Step 1: Identify the type of bike that fits your needs.

There are tons of different bikes meant for a variety of activities—cruisers, commuters, hybrids, and road and mountain bikes. Having a clear understanding of how you want to use your bike will help immediately narrow your search and provide you with a happier outcome, says Mehdi Farsi, cofounder of State Bicycle Co. Do you want something to take you from point A to B? Are you planning to cover long distances (say 50, 60 miles) on the weekend? Do you want to be able to use your bike in mixed terrain? All of these are important questions to ask yourself so you can identify the right tool for the job, says Farsi.

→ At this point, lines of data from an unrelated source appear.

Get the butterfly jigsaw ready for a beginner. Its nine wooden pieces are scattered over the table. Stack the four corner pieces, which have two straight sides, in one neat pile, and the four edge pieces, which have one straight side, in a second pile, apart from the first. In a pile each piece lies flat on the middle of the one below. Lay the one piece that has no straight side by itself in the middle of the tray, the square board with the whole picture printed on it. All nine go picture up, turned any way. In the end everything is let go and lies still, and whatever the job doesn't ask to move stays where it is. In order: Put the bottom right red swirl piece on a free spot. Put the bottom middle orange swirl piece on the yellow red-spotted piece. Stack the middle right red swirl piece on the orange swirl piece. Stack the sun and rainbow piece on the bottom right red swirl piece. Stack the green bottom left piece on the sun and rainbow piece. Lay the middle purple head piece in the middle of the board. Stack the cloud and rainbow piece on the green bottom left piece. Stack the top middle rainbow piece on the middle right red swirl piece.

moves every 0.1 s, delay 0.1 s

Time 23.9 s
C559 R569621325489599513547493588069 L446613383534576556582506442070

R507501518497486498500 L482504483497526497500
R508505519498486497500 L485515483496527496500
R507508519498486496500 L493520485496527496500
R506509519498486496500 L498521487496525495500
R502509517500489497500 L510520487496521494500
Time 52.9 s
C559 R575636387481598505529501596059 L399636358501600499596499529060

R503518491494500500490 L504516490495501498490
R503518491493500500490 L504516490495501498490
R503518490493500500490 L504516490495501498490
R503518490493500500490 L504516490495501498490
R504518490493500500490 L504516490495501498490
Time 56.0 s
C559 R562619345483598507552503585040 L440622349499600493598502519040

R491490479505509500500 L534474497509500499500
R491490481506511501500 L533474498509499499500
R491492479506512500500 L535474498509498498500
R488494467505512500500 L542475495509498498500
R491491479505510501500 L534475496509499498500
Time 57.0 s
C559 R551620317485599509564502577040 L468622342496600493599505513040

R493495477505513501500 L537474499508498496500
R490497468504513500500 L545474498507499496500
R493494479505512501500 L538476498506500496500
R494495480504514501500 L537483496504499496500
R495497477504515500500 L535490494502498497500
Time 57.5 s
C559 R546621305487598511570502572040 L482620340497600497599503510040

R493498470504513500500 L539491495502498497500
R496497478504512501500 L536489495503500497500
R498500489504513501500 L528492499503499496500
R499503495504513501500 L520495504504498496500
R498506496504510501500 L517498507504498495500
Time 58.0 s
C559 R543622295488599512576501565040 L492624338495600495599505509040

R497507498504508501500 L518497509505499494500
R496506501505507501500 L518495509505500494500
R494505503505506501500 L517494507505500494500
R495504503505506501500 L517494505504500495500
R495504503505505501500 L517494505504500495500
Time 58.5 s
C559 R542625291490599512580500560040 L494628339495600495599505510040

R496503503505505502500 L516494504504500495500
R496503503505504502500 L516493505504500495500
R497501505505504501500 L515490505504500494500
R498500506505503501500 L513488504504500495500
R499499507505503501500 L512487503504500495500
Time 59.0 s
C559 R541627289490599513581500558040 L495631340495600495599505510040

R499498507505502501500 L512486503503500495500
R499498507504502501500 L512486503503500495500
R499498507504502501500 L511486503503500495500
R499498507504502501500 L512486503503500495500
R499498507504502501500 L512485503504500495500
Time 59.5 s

Step 2: Be prepared to spend a little more than you initially thought.

Newbies will likely experience some sticker shock, as high-end road bikes can start at the thousand-dollar mark and can quickly double from there. But “you can find a bike that matches your budget,” says Farsi. Is this going to be a hobby or a habit? Do you need all the bells and whistles or a single-speed that will take you where you want to go? Do your homework, read the reviews, and set a realistic budget, but know that total cost will end up being more than just the price tag on the bike itself. There will be additional costs for assembly (more on that important factor below), shipping, and gear (you’re going to want those padded bike shorts for long rides). Another important thing rookies can overlook: The cheapest bike won’t necessarily do everything you want it to do. “If someone ends up buying an inexpensive mountain bike and they’re using that mountain bike on the street, that’s going to really slow down their commute; it’s going to be tiring for them,” says Austin Stoffers, cofounder of Pure Cycles. (Silver lining: Working out could save you $2,500 a year.) You may also want to consider insuring your bike if it’s not under a homeowner’s or renter’s policy, in the unfortunate case that your bike is ever stolen.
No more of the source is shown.